Cylindrophyllum comptonii

Scientific classification
- Kingdom: Plantae
- Clade: Tracheophytes
- Clade: Angiosperms
- Clade: Eudicots
- Order: Caryophyllales
- Family: Aizoaceae
- Genus: Cylindrophyllum
- Species: C. comptonii
- Binomial name: Cylindrophyllum comptonii L.Bolus

= Cylindrophyllum comptonii =

- Genus: Cylindrophyllum
- Species: comptonii
- Authority: L.Bolus

Species of succulent

Cylindrophyllum comptonii is a species of succulent plant belonging to the genus Cylindrophyllum of the family Aizoaceae. It is endemic to South Africa.

==Taxonomy==
Cylindrophyllum comptonii is classified under the genus Cylindrophyllum. It belongs to the tribe Ruschiae, subfamily Ruschioideae of the family Aizoaceae. It was first described by the South African botanist Harriet Margaret Louisa Bolus in 1932.

==Description==
Cylindrophyllum comptonii are small perennial succulent plant that form dense cushions. The plants grow up to about 13 cm high and 25 cm in diameter.
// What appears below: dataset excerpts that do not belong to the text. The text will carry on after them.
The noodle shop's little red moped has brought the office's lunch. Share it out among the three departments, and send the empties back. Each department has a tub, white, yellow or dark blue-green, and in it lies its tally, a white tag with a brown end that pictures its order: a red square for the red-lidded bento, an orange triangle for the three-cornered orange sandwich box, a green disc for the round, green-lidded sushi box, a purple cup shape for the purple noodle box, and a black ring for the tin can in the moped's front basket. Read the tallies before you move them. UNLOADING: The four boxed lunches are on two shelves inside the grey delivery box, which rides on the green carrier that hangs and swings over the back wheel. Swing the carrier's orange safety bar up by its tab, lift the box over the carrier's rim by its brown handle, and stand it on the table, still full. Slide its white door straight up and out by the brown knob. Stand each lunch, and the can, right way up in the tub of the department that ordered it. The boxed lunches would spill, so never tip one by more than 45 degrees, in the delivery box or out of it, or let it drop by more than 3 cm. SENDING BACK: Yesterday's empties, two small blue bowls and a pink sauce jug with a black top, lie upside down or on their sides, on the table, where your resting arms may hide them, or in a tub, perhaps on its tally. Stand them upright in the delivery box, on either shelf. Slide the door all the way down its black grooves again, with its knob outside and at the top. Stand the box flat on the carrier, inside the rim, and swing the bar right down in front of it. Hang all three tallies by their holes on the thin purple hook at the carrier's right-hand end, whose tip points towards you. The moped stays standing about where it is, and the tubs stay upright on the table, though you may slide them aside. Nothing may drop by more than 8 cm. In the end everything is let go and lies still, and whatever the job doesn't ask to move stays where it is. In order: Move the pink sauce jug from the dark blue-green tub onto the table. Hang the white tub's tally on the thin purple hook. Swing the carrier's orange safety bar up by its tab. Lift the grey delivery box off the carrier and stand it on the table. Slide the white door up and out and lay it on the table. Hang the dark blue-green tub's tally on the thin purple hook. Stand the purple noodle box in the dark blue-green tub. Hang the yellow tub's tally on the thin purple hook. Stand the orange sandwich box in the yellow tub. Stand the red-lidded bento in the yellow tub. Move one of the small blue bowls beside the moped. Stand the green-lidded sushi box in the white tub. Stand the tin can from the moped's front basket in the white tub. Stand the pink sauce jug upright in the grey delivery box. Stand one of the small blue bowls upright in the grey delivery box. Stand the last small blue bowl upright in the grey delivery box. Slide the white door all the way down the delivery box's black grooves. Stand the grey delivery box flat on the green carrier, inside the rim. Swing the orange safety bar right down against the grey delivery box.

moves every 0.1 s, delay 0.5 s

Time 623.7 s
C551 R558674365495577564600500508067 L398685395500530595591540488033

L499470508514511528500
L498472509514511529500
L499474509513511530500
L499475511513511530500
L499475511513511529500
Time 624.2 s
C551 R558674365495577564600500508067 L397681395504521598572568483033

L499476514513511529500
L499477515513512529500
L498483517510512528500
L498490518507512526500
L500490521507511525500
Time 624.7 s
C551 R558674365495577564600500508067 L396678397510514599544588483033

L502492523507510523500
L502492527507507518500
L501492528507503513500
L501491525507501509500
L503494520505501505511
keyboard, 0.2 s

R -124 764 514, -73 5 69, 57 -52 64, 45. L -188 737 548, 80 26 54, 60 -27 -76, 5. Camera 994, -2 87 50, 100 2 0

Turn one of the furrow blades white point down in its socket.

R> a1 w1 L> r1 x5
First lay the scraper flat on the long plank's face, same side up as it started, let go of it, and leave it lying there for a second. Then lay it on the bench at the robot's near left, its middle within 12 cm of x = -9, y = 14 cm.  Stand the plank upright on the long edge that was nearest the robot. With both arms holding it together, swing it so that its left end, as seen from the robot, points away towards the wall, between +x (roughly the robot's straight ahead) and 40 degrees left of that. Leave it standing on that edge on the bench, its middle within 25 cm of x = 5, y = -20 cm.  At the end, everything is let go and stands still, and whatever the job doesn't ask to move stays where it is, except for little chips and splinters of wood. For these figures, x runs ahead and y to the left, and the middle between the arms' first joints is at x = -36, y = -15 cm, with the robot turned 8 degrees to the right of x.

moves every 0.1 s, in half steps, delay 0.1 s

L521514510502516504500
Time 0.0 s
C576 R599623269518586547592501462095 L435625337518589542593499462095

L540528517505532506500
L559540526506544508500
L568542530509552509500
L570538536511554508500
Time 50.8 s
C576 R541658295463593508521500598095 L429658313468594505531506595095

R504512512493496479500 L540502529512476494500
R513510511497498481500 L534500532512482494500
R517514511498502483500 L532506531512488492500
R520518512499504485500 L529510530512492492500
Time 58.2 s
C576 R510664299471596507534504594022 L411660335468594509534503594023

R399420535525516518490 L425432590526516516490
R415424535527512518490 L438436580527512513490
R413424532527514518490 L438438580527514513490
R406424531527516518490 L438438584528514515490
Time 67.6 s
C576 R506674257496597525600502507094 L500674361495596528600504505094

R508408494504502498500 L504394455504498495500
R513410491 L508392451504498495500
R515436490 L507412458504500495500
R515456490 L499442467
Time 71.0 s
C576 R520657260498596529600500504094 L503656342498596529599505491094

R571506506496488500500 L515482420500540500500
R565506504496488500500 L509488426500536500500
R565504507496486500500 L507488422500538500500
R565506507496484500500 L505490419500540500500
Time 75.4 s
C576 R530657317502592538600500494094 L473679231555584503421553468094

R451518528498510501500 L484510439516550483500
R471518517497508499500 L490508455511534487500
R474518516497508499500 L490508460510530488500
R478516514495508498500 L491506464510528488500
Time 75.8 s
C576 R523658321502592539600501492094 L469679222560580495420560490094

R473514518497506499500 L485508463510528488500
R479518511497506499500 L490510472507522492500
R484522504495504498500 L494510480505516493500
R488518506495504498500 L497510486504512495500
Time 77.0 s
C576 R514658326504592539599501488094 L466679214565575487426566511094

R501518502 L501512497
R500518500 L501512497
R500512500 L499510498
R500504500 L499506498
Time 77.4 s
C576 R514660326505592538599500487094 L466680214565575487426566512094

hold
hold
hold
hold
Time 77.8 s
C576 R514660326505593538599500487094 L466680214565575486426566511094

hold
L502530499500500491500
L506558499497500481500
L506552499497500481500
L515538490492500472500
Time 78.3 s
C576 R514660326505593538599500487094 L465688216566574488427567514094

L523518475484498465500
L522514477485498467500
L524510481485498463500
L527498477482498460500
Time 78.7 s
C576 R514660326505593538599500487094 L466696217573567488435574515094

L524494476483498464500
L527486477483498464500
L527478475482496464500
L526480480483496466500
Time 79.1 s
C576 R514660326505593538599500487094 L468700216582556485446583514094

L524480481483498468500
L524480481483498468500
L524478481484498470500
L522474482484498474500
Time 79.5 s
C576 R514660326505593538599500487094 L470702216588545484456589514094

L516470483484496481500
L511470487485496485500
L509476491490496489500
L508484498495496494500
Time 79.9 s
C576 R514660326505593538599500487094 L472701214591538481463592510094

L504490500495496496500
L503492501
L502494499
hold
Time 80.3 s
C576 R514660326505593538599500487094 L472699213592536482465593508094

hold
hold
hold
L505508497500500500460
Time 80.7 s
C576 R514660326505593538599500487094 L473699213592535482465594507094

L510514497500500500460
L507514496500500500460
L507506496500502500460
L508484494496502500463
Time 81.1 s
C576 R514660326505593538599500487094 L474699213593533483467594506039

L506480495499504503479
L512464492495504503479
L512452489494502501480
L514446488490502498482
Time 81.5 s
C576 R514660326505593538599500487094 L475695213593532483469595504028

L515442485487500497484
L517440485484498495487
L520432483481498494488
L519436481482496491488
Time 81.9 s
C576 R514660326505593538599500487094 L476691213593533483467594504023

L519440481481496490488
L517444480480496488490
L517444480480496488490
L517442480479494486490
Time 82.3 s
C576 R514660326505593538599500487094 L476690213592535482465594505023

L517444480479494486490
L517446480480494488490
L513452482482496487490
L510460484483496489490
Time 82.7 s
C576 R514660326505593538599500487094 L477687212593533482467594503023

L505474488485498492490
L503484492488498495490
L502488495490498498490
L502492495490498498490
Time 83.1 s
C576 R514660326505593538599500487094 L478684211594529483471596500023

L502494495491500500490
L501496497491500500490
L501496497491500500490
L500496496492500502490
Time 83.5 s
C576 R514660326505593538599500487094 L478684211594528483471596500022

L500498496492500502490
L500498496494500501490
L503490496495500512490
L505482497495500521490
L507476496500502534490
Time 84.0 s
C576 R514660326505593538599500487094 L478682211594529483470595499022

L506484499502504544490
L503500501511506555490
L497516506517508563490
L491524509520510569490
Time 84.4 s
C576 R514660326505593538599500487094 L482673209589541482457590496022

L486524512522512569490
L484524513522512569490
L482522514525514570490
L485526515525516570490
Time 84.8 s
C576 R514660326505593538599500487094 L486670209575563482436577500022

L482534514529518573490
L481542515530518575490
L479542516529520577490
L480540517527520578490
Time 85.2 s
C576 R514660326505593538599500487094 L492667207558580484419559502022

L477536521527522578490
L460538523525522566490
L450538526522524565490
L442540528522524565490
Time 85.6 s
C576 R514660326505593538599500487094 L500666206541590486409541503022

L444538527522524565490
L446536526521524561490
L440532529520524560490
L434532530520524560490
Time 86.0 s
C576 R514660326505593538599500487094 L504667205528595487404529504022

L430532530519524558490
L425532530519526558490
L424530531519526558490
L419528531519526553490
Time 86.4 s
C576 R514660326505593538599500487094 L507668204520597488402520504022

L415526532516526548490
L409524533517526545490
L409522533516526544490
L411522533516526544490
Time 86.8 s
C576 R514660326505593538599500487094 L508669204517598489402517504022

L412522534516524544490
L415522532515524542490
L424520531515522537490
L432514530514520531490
They possess cylindrical leaves about 9 cm in length and 1 cm in diameter. The leaves are slightly flattened dorsoventrally with an indistinct central ridge and pointed tips. The flowers are about 7.5 cm in diameter and silvery white in color.

==Distribution and habitat==
Cylindrophyllum comptonii is endemic to the western part of Cape Province in South Africa. They grow found on flat shaly soil.